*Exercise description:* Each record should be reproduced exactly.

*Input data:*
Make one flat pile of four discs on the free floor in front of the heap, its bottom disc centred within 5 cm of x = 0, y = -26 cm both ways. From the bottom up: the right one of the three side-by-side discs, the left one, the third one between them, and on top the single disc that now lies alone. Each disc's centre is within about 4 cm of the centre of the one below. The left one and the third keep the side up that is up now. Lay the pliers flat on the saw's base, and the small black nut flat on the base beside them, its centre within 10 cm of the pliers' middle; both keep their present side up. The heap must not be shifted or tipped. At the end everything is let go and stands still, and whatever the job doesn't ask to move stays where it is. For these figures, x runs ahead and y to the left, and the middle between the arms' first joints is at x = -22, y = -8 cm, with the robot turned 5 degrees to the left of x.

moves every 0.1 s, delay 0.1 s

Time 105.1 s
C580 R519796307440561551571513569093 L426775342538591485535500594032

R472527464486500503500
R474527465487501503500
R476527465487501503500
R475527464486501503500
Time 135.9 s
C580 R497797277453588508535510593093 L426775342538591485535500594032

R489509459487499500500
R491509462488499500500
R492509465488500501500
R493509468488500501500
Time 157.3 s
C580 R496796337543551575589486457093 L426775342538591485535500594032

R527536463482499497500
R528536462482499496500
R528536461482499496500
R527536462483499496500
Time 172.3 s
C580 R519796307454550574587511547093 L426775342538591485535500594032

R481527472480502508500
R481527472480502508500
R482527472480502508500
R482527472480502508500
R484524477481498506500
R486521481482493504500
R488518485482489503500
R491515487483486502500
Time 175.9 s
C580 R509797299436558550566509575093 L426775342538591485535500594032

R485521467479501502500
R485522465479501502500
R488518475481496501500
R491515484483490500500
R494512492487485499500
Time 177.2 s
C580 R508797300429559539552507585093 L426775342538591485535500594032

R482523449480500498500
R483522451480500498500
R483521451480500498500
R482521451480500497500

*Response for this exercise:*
Make one flat pile of four discs on the free floor in front of the heap, its bottom disc centred within 5 cm of x = 0, y = -26 cm both ways. From the bottom up: the right one of the three side-by-side discs, the left one, the third one between them, and on top the single disc that now lies alone. Each disc's centre is within about 4 cm of the centre of the one below. The left one and the third keep the side up that is up now. Lay the pliers flat on the saw's base, and the small black nut flat on the base beside them, its centre within 10 cm of the pliers' middle; both keep their present side up. The heap must not be shifted or tipped. At the end everything is let go and stands still, and whatever the job doesn't ask to move stays where it is. For these figures, x runs ahead and y to the left, and the middle between the arms' first joints is at x = -22, y = -8 cm, with the robot turned 5 degrees to the left of x.

moves every 0.1 s, delay 0.1 s

Time 105.1 s
C580 R519796307440561551571513569093 L426775342538591485535500594032

R472527464486500503500
R474527465487501503500
R476527465487501503500
R475527464486501503500
Time 135.9 s
C580 R497797277453588508535510593093 L426775342538591485535500594032

R489509459487499500500
R491509462488499500500
R492509465488500501500
R493509468488500501500
Time 157.3 s
C580 R496796337543551575589486457093 L426775342538591485535500594032

R527536463482499497500
R528536462482499496500
R528536461482499496500
R527536462483499496500
Time 172.3 s
C580 R519796307454550574587511547093 L426775342538591485535500594032

R481527472480502508500
R481527472480502508500
R482527472480502508500
R482527472480502508500
R484524477481498506500
R486521481482493504500
R488518485482489503500
R491515487483486502500
Time 175.9 s
C580 R509797299436558550566509575093 L426775342538591485535500594032

R485521467479501502500
R485522465479501502500
R488518475481496501500
R491515484483490500500
R494512492487485499500
Time 177.2 s
C580 R508797300429559539552507585093 L426775342538591485535500594032

R482523449480500498500
R483522451480500498500
R483521451480500498500
R482521451480500497500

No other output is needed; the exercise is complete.